As your applications grow in size and complexity, you may want to group components of your project together. Say you have an ecommerce app, you could split up the app into smaller projects for orders, inventory management, frontend, etc. But if you split up your application into different git repositories, this gets to be a hassle when making updates that span projects. Elixir has a solution: umbrella apps.
An umbrella app is a collection of other applications that get built into a single release. When
you run mix new --umbrella
you get a sparse mix.exs file, and an apps directory. Any app you
create in the apps directory, will share the dependencies of the other apps, and you can call the
other apps public APIs.
Phoenix 1.3 has an umbrella generator to get you started too. When you use mix phx.new --umbrella
you get an apps directory with one application for your business logic and database
schema, and a second application for your web logic: controllers, views, templates, etc. This
provides a nice seperation of concerns. If you later want to have a different interface for your
project, like a CLI, a background job, or responding to events from a message bus (like Kafka or
RabbitMQ), then those can be separate applications that depend on your business logic app, but
don't need to concern themselves with the web.
Overall, umbrella applications do not magically improve the design of your code. They can, however, help enforce boundaries when the code is well designed.
Once you've built a few projects, you find there are certain pieces of infrastructure that are pretty similar across each. Here at Avvo, we have a checklist of features each app that goes into production needs to have, and a preferred implementation.
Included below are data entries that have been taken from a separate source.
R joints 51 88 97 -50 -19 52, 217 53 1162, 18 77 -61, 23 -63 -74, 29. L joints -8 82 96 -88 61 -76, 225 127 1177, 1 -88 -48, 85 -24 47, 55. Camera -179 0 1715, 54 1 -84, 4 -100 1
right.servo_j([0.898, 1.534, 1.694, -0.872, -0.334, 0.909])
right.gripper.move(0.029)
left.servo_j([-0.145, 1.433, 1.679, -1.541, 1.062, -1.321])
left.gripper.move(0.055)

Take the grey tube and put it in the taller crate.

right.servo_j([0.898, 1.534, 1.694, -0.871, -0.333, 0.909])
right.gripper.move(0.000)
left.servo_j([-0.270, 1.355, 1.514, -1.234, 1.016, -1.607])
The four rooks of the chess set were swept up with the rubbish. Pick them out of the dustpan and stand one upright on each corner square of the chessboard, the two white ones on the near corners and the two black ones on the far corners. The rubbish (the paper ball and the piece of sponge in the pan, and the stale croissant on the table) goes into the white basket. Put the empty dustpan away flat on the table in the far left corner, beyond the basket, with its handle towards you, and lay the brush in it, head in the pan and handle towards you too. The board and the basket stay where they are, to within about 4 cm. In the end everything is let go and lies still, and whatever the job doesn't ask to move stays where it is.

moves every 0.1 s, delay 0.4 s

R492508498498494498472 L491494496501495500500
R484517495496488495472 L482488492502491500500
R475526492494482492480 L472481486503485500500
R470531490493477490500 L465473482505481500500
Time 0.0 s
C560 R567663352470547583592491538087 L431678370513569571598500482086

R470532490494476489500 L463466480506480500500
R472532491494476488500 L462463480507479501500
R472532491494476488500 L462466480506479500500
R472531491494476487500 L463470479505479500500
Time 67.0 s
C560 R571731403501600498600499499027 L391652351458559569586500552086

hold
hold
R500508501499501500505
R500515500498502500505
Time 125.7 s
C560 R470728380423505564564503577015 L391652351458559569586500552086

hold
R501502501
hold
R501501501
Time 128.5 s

We deploy our apps with docker, so we build our release with mix_docker. Our SQL database server is MySQL instead of the postgres default. We configure our environements with environement variables, instead of a prod.secret.exs file. We do continuous integration with CircleCI, and much more.
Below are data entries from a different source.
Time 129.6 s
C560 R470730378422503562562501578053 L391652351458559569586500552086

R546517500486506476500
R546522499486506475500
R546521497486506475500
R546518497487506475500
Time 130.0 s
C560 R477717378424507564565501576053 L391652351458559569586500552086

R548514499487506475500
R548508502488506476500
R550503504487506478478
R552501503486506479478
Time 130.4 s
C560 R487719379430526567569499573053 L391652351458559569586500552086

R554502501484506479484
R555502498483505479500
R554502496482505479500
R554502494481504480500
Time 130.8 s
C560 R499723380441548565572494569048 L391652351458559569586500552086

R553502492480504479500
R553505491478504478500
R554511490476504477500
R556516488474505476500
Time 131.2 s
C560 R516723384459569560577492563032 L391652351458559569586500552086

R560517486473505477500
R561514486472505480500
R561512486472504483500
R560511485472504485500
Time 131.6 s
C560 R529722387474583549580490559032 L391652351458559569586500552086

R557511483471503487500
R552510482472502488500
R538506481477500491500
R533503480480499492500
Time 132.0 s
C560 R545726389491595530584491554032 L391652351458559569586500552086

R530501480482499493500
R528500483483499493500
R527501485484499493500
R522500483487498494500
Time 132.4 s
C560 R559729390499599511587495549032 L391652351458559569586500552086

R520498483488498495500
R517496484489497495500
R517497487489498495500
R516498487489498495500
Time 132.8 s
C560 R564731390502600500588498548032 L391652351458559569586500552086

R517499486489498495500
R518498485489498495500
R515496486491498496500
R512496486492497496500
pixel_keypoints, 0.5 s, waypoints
To facilitate a standardized project setup and speed up getting started, we used a new set of packages from Pragmatic Dave Thomas called mix_generator and mix_templates.
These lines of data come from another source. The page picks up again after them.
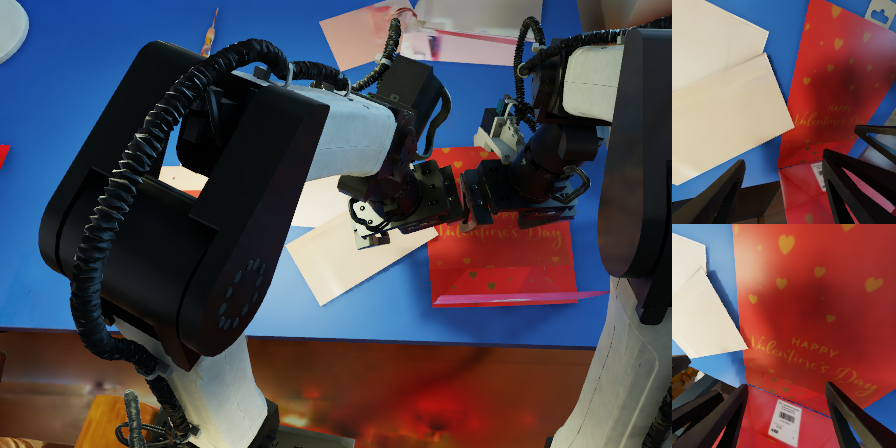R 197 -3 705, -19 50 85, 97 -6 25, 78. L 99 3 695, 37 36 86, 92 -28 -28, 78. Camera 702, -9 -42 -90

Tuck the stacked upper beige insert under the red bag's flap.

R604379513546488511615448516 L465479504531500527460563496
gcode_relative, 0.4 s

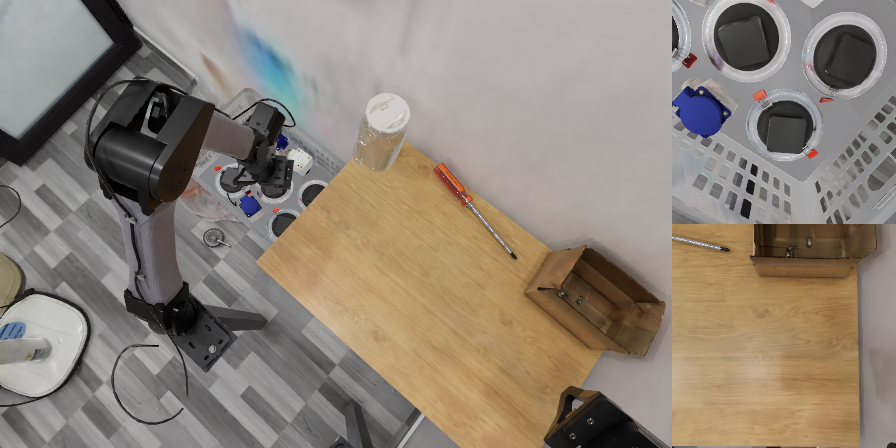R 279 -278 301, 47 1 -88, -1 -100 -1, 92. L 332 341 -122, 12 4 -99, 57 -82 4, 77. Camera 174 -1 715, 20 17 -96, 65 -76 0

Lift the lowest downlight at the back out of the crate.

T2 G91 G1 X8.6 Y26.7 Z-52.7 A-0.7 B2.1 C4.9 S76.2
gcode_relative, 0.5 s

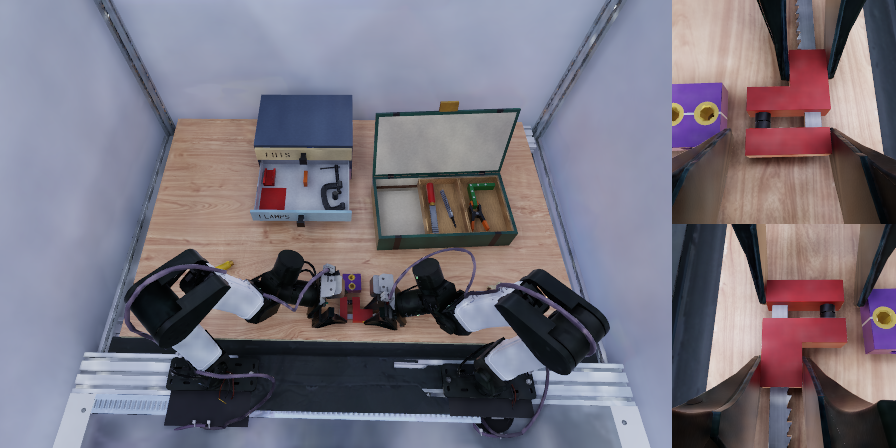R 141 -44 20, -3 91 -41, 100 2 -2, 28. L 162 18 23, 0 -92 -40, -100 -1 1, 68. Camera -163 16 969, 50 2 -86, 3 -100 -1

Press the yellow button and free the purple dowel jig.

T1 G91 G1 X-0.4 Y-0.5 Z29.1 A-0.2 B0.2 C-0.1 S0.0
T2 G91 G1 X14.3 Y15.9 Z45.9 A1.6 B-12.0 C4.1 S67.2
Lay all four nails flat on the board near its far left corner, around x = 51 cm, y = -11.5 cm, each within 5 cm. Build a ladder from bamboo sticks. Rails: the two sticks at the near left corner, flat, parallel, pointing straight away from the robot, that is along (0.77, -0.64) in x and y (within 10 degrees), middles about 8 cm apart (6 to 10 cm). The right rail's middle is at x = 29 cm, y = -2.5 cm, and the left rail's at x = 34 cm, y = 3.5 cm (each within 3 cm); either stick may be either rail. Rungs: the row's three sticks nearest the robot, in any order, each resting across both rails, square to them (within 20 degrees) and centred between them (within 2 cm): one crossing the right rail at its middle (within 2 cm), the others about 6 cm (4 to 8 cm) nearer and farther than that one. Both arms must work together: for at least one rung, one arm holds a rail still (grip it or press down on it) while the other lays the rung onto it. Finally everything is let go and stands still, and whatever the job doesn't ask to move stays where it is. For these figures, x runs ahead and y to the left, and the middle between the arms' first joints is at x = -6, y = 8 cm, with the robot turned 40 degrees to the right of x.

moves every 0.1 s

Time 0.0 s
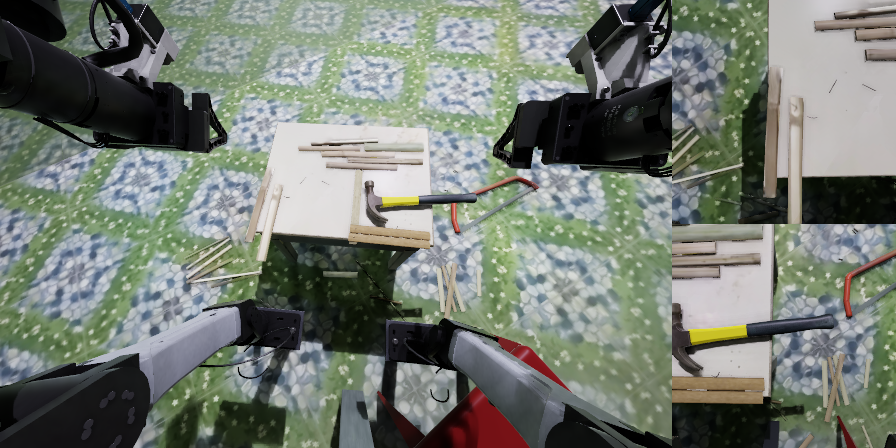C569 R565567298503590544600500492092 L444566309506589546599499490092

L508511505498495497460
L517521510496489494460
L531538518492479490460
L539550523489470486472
To get started we'll install the mix task globally with mix archive.install hex mix_templates
,
that's the templating system. Then we'll install the generator
mix archive.install hex mix_generator
, that's the mix task that generates brand new projects.
A brief overview of mix template
: You can run mix template
to get a list of your locally
installed templates. And you can run mix template.hex
to get a list of the available templates
on hex. So if we wanted to create a new project using Dave's template, we can
mix template.install hex gen_template_project
, then generate a new project with that template
with mix gen project my_app
.
That's handy, but the real power is creating and using your own templates. Luckily there's a template for new templates.
Let's say all your libraries need a CHANGELOG.md file. Let's install the
template template: mix template.install hex gen_template_template
. Then we'll generate our new
template mix gen template library_project
.
We can have our library project depend on the default project template, by editing our
library_project.ex and adding based_on: :project
.
We can test out our new template with mix gen ./library_project foobar
.
Now let's add our basic changelog file, and we'll add our initial version with today's date.
A more powerful new template would be for a phoenix project. There's a really handy blog post from Cory Schmitt that goes into exactly that. Basically, you generate a new template, then generate a new phoenix app in that template, and do some string replacements.
A few handy tricks are shown there, like using vim to edit all files in a project:
:args `find . -type f`
:argdo %s/ReplaceMe/<%= @project_name_camel_case %>/g | update
:argdo %s/replace_me/<%= @project_name %>/g | update
Since mix_templates uses Eex to evaluate the template files, any actual eex templates you need to edit and use two percents instead of one.
Additionally, mix_templates does not support non-UTF-8 encoded files, so the binaries added to your project by phx.new like phoenix.png and favicon.ico cause the generator process to explode, since it tries to eval them as eex files.
So in summary, if you need a repeatable way to create new projects with your own file structure, use mix_templates.